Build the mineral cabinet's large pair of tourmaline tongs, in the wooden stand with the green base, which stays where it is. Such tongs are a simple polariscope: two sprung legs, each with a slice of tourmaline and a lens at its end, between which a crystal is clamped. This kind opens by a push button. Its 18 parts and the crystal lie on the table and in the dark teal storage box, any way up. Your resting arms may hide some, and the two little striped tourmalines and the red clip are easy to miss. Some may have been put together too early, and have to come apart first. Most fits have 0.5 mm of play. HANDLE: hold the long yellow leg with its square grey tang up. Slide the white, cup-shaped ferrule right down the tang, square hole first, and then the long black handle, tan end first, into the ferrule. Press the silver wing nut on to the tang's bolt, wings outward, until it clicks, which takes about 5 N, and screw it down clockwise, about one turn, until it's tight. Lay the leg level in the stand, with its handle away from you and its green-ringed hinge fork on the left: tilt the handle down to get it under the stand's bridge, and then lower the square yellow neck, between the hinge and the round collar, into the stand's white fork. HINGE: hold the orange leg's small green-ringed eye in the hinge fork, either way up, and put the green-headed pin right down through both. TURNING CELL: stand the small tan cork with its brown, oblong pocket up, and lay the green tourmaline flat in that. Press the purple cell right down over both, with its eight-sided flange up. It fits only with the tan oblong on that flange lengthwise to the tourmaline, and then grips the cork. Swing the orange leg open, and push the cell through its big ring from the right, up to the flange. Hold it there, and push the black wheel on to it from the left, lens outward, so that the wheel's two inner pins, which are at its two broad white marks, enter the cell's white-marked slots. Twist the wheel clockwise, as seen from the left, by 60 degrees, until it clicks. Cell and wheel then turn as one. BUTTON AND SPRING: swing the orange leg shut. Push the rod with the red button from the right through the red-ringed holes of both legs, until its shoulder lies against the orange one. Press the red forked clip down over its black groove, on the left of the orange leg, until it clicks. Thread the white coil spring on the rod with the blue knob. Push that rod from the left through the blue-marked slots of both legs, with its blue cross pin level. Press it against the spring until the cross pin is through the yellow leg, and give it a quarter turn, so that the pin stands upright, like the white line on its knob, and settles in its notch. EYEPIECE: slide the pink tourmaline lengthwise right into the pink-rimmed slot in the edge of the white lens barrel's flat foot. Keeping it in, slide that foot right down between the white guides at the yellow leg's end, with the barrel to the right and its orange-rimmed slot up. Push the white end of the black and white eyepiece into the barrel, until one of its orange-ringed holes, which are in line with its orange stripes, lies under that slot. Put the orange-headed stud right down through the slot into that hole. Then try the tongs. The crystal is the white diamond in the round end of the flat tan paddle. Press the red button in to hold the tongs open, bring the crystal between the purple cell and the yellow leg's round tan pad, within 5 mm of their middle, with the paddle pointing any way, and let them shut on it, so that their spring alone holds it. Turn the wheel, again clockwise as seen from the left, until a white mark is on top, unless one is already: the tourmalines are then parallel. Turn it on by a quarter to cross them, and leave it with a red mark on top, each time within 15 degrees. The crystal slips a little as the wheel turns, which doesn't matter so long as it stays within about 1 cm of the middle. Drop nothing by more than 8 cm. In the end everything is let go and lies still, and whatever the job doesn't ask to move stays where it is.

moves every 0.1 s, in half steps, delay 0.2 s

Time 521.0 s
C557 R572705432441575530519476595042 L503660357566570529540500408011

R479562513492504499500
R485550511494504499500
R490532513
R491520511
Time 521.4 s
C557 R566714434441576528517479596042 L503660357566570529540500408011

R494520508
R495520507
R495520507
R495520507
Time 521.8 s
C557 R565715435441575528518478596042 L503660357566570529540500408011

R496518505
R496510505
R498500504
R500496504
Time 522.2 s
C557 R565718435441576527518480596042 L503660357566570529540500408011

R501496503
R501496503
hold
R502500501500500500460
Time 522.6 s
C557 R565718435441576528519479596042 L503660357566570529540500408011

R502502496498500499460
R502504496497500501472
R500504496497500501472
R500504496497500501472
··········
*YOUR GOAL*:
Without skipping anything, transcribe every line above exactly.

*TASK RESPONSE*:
Build the mineral cabinet's large pair of tourmaline tongs, in the wooden stand with the green base, which stays where it is. Such tongs are a simple polariscope: two sprung legs, each with a slice of tourmaline and a lens at its end, between which a crystal is clamped. This kind opens by a push button. Its 18 parts and the crystal lie on the table and in the dark teal storage box, any way up. Your resting arms may hide some, and the two little striped tourmalines and the red clip are easy to miss. Some may have been put together too early, and have to come apart first. Most fits have 0.5 mm of play. HANDLE: hold the long yellow leg with its square grey tang up. Slide the white, cup-shaped ferrule right down the tang, square hole first, and then the long black handle, tan end first, into the ferrule. Press the silver wing nut on to the tang's bolt, wings outward, until it clicks, which takes about 5 N, and screw it down clockwise, about one turn, until it's tight. Lay the leg level in the stand, with its handle away from you and its green-ringed hinge fork on the left: tilt the handle down to get it under the stand's bridge, and then lower the square yellow neck, between the hinge and the round collar, into the stand's white fork. HINGE: hold the orange leg's small green-ringed eye in the hinge fork, either way up, and put the green-headed pin right down through both. TURNING CELL: stand the small tan cork with its brown, oblong pocket up, and lay the green tourmaline flat in that. Press the purple cell right down over both, with its eight-sided flange up. It fits only with the tan oblong on that flange lengthwise to the tourmaline, and then grips the cork. Swing the orange leg open, and push the cell through its big ring from the right, up to the flange. Hold it there, and push the black wheel on to it from the left, lens outward, so that the wheel's two inner pins, which are at its two broad white marks, enter the cell's white-marked slots. Twist the wheel clockwise, as seen from the left, by 60 degrees, until it clicks. Cell and wheel then turn as one. BUTTON AND SPRING: swing the orange leg shut. Push the rod with the red button from the right through the red-ringed holes of both legs, until its shoulder lies against the orange one. Press the red forked clip down over its black groove, on the left of the orange leg, until it clicks. Thread the white coil spring on the rod with the blue knob. Push that rod from the left through the blue-marked slots of both legs, with its blue cross pin level. Press it against the spring until the cross pin is through the yellow leg, and give it a quarter turn, so that the pin stands upright, like the white line on its knob, and settles in its notch. EYEPIECE: slide the pink tourmaline lengthwise right into the pink-rimmed slot in the edge of the white lens barrel's flat foot. Keeping it in, slide that foot right down between the white guides at the yellow leg's end, with the barrel to the right and its orange-rimmed slot up. Push the white end of the black and white eyepiece into the barrel, until one of its orange-ringed holes, which are in line with its orange stripes, lies under that slot. Put the orange-headed stud right down through the slot into that hole. Then try the tongs. The crystal is the white diamond in the round end of the flat tan paddle. Press the red button in to hold the tongs open, bring the crystal between the purple cell and the yellow leg's round tan pad, within 5 mm of their middle, with the paddle pointing any way, and let them shut on it, so that their spring alone holds it. Turn the wheel, again clockwise as seen from the left, until a white mark is on top, unless one is already: the tourmalines are then parallel. Turn it on by a quarter to cross them, and leave it with a red mark on top, each time within 15 degrees. The crystal slips a little as the wheel turns, which doesn't matter so long as it stays within about 1 cm of the middle. Drop nothing by more than 8 cm. In the end everything is let go and lies still, and whatever the job doesn't ask to move stays where it is.

moves every 0.1 s, in half steps, delay 0.2 s

Time 521.0 s
C557 R572705432441575530519476595042 L503660357566570529540500408011

R479562513492504499500
R485550511494504499500
R490532513
R491520511
Time 521.4 s
C557 R566714434441576528517479596042 L503660357566570529540500408011

R494520508
R495520507
R495520507
R495520507
Time 521.8 s
C557 R565715435441575528518478596042 L503660357566570529540500408011

R496518505
R496510505
R498500504
R500496504
Time 522.2 s
C557 R565718435441576527518480596042 L503660357566570529540500408011

R501496503
R501496503
hold
R502500501500500500460
Time 522.6 s
C557 R565718435441576528519479596042 L503660357566570529540500408011

R502502496498500499460
R502504496497500501472
R500504496497500501472
R500504496497500501472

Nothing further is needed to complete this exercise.